Patricia “Pat” Head Summitt has been the head coach of the Tennessee Lady Vols basketball team since 1974, winning eight NCAA national championships, second only to the record 10 titles won by UCLA men’s coach John Wooden. She is the all-time winningest coach in NCAA basketball history of either a men’s or women’s team in any division. She was named the Naismith Basketball Coach of the Century in April 2000. In 2009, the Sporting News placed her number 11 on its list of the 50 Greatest Coaches of All Time in all sports; she was the only woman on the list. Her teams have captured 32 Southeastern Conference tournament and regular season championships. Tennessee has made an unprecedented 31 consecutive appearances in the NCAA Tournament and produced 12 Olympians, 20 Kodak All-Americans named to 34 teams, and 77 All-SEC performers.
Along with the success on the court, Summitt’s student-athletes have had tremendous productivity in the classroom. Coach Summitt has a 100 percent graduation rate for all Lady Vols who have completed their eligibility at Tennessee.
In August 2008, Summitt committed $600,000 to the University of Tennessee. The donation to The Campaign for Tennessee was split between the University of Tennessee at Knoxville and Martin to support the women’s basketball programs on each campus and includes a $100,000 endowed scholarship for a Lady Vols basketball graduate assistant in honor of her parents Richard and Hazel Head with the hope that “this gift will afford other young women the same opportunities that I had as a graduate assistant.”
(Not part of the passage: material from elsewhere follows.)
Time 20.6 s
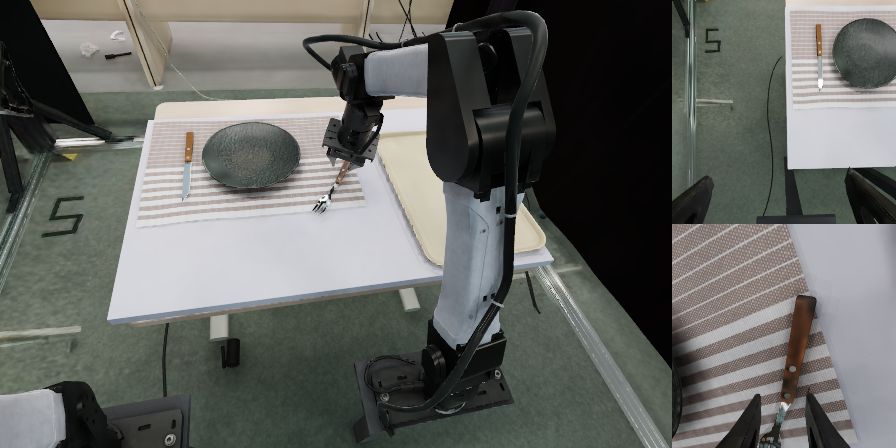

Pat has participated in numerous ways in the community. She is an active spokesperson for the United Way, The Race for the Cure and Juvenile Diabetes. She has been a member of Big Brothers/Big Sisters and was the honorary chair for the Tennessee Easter Seal Society in 1985, 1987, 1988 and 1989. She is still active as an alumna with the Chi Omega sorority. In 1994, she served as the Tennessee chair of the American Heart Association. She has received numerous awards for her work in making her community better.
This past year, after being diagnosed with early stages of Alzheimer’s disease, she immediately launched a Foundation to raise money to support others with this disease, and to help in the research for a cure to it. As her mentoring of her athletes has played a major role in their development and has led them to lives they would not otherwise have had, so her Foundation will continue to make a difference in the lives of others until a cure is found.
Summitt has written two books: Reach for the Summitt, which is part a motivational book and part biography, and Raise the Roof about the Lady Vols’ 1997–1998 undefeated and NCAA-championship winning season.